Vitrificación de espermatozoides: una alternativa a la inyección intracitoplasmática de espermatozoides en pacientes con oligoastenozoospermia severa

¿Qué es la Vitrificación de espermatozoides? 

La vitrificación de espermatozoides es un método de criopreservación ultra rápida que consiste en la exposición directa a nitrógeno líquido. De este modo, se evita la cristalización del agua intracelular y el criodaño, sin emplear crioprotectores permeables que pueden implicar riesgo mutagénico.

Se realiza en espermatozoides obtenidos por métodos de selección espermática, lo que garantiza una alta motilidad, y al estar desprovistos de plasma seminal, disminuye el riesgo de transmisión de infecciones virales y bacterianas.

Por tanto, los objetivos del presente trabajo de revisión son: en primer lugar, comparar los resultados de esta técnica sobre los parámetros espermáticos respecto a la congelación convencional (motilidad, viabilidad, integridad acrosómica, integridad de membrana plasmática, fragmentación de ADN, criocapacitación y potencial de membrana mitocondrial) y, en segundo lugar, establecer un protocolo detallado del proceso. Para ello, nos enfocaremos en el fundamento de cada uno de los pasos (empleo de medios y efecto de la temperatura), así como en los casos clínicos que confirman el éxito de esta técnica.

Obtención de muestras. 

Se emplearon 10 muestras de líquido seminal obtenidas por masturbación de donantes normales, con abstinencia mínima de 2 días. Las muestras se mantuvieron a 37 C en estufa de cultivo durante 30-60 minutos hasta su licuefacción. Posteriormente, se realizó un espermiograma y a aquellas muestras consideradas normales según la OMS (WHO, 2010), fueron utilizadas para el protocolo de evaluación de la función espermática.

Desvitrificación.

En tubos Falcon conteniendo 5 ml de HTF-BSA 1% a 37C, se depositaron de a una las esferas de material congelado, agitando con vortex el tubo cada vez que una esfera era depositada dentro de éste. Se desvitrificaron no más de 5 esferas por tubo para evitar el enfriamiento del medio. Luego se equilibró la solución conteniendo los espermatozoides por 5 minutos a 37C en estufa de cultivo y se centrifugó por 5 minutos a 1800 rpm. El pellet fue resuspendido en 0,2 ml de HTF-BSA 1%.

Swim-up.

Los espermatozoides fueron separados del líquido seminal por swim- up. Para ello, se procedió a lavar la muestra disponiendo alícuotas de 600 µl de semen en tubos Falcon. A cada tubo con la muestra se añadieron 5 ml de Human Tubal Fluid (HTF) (Quinn et al., 1985) y se centrifugaron a 400 g por 5 min. Para la selección de los espermatozoides, se adicionó lentamente al pellet, HTF suplementado con HSA (Albúmina Sérica Humana) al 1% y se incubó al menos 45 minutos a 37 °C. Finalmente, se procedió a retirar cuidadosamente el sobrenadante depositándolo en un tubo Falcon estéril.
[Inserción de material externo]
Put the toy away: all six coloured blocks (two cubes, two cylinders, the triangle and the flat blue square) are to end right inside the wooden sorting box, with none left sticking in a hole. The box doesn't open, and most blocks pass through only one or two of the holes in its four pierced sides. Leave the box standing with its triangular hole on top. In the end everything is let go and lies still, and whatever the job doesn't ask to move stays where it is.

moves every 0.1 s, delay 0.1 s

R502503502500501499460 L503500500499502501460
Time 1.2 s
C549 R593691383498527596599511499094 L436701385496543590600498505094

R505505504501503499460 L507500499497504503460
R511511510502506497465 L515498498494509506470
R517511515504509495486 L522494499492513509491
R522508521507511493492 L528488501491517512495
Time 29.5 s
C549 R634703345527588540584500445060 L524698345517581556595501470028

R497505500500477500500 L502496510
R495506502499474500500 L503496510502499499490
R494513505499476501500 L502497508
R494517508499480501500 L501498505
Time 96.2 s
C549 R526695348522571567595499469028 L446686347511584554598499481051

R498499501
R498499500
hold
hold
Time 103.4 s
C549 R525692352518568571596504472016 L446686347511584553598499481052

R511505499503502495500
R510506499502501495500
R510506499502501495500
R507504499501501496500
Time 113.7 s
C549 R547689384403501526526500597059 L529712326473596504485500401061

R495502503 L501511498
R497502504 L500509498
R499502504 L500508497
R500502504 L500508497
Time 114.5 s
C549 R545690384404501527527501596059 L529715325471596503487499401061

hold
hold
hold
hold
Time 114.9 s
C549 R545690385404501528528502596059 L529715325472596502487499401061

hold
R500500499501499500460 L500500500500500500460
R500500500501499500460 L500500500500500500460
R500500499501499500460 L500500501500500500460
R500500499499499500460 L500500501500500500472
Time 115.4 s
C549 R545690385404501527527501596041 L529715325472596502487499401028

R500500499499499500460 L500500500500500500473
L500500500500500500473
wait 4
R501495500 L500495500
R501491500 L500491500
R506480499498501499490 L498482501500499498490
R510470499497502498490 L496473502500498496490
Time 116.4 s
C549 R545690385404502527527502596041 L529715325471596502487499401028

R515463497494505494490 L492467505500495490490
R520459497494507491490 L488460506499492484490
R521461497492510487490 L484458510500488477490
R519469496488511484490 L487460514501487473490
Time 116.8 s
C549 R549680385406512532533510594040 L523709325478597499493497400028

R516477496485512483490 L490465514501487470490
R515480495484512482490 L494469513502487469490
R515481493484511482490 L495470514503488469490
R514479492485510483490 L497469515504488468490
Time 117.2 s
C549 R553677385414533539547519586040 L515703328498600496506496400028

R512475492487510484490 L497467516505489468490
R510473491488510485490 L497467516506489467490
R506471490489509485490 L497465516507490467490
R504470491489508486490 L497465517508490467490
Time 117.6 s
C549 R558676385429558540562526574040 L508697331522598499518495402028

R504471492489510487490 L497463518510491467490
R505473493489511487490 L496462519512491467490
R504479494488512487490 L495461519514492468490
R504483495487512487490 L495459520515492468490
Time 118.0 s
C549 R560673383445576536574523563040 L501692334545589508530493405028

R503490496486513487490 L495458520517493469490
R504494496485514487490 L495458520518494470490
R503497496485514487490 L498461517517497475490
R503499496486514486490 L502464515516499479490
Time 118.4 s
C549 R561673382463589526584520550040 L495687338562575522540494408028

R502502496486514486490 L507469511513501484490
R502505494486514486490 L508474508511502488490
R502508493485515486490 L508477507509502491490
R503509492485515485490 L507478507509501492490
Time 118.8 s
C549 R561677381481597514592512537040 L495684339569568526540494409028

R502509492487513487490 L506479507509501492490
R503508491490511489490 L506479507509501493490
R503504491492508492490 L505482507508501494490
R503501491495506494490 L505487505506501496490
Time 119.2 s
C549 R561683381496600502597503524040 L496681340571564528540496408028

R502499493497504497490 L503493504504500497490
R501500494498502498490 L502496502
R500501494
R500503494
Vitrificación y desvitrificación de las muestras.

La suspensión espermática con los espermatozoides seleccionados fue dividida en dos fracciones, una de ellas fue sometida a vitrificación, mientras que la segunda permaneció sin vitrificar (control).

Vitrificación.

Una fracción de los espermatozoides seleccionados por swim- up fue vitrificada, para lo cual, en un tubo Eppendorf se depositaron 600 µL de HTF con 1% HSA conteniendo aproximadamente 8×106 espermatozoides/mL. Posteriormente se adicionaron 600 µL sucrosa 0.5 M en HTF y se dejó equilibrar la solución durante 5 min, con una concentración final de sucrosa 0.25 M. Se tomaron alícuotas de 30 µL de suspensión espermática y fueron agregadas directamente en nitrógeno líquido formándose esferas sólidas. Las esferas congeladas fueron depositadas en criotubos rotulados y almacenadas por al menos 24 horas a 196C.